Building on the UN’s theme of inclusion, human resource directors from several Fortune 500 companies shared their strategies for ensuring opportunities for disabled persons. Several noted that creating reasonable accommodations for those with disabilities, as required under the Americans with Disabilities Act, is often surprisingly easy and cost-effective.
“It is a lot less scary than some might expect,” Monique Lanaux, an executive director for Pepsico, said. “And, you create a better workplace for everyone and instill loyalty in your employees."
Others acknowledged that while hiring is the first step, opportunities for disabled individuals to lead organizations are often scarce.
Jim Sinocchi, head of the office of disability inclusion at JP Morgan Chase & Co., broke his neck body surfing in 1980 and is a quadriplegic using a power wheelchair. Throughout his career, he has dealt with coworker preconceptions about his abilities.
“How do you, as a disabled person, engender respect as a leader?” Sinocchi said. “When they see you wheel into a room, their confidence level in you goes down. They think two things: ‘Am I going to catch something, some type of illness?’ Or, ‘Will I say something that’s not politically correct?’”
Others on the workplace inclusion panel suggested two possible remedies: mentors and role models.
“(Having mentors) is how I got to where I am today, and now I have the opportunity to be a leader,” said Emily Ladau, a communications consultant and disability rights advocate. “We need to recognize a lot of the skills we develop (as disabled people) equip us to be leaders and navigate challenges. We’re familiar with problem solving, with finding the long way around if we can’t get through the door. That equips us to be leaders.”
Elaine E. Katz, a senior vice president of the Kessler Foundation, a global leader in rehabilitation research and employment funding, shared success stories from NYC: ATWORK, a public/private partnership that directly connects jobseekers with disabilities and businesses.
“Since 2017, over 100 employers and 70 NGOs have tried to find as many jobs as possible throughout the city’s five boroughs,” Katz said. “It’s spread to 11 different cities.

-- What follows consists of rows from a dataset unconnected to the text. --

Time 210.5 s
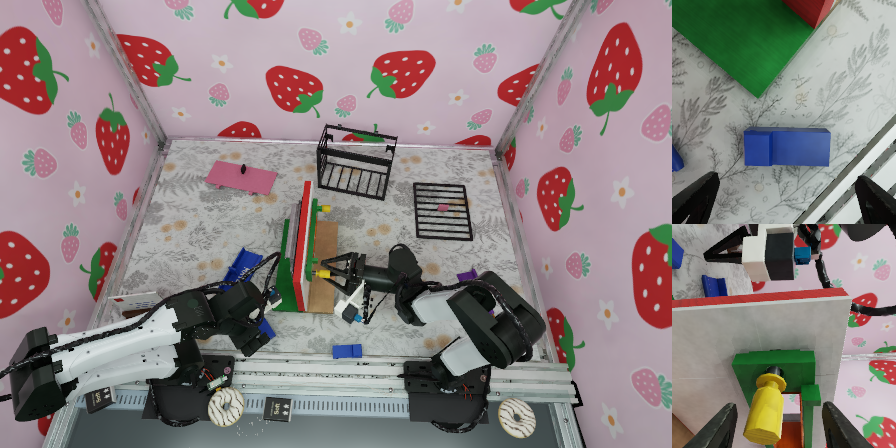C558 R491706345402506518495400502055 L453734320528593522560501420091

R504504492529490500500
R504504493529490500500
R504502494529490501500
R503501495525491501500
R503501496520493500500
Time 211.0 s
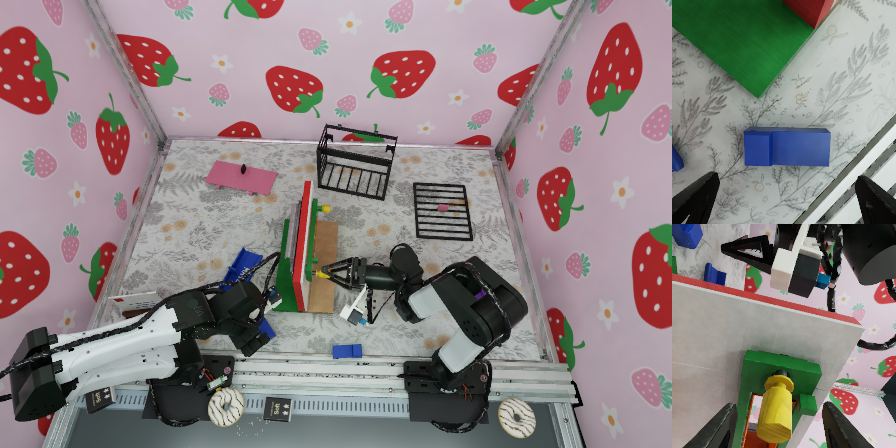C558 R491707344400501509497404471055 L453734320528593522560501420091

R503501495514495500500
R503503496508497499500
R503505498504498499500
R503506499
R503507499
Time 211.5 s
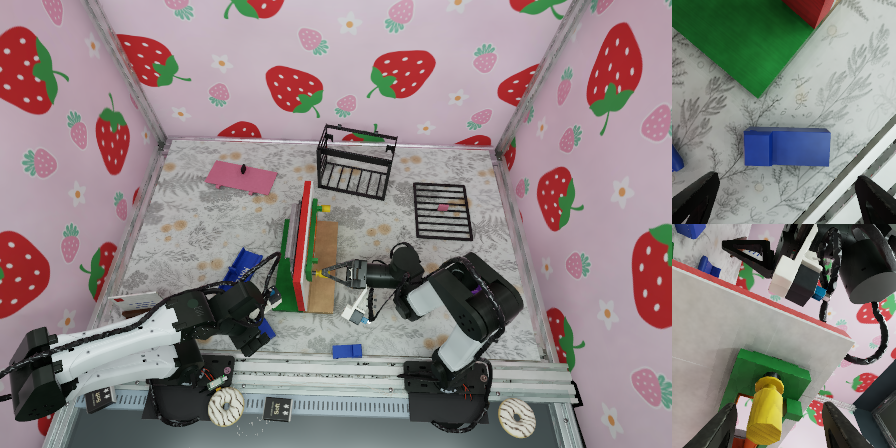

But still, we’ve found that persons with disabilities are not always part of the diversity discussion, not part of that conversation.”
Helping to change perceptions and put disabled people in the mainstream is where Weggemann, and so many other Paralympians, play an important role. Watching disabled athletes perform feats many able-bodied people cannot do “flips the disability stereotype right on its heads,” Weggemann said.
“Sport has a really powerful ability to transform the field of play,” she added. “It’s such an incredible equalizer. It reminds us that just because you have four wheels underneath you, or you are visually impaired, or you have another disability, that doesn’t make you much different.
“I tell people: ‘I have a husband, I’m a dog mom, I’m a homeowner. I’m not any different, just because I have a spinal cord injury.’ Sport brings people together.”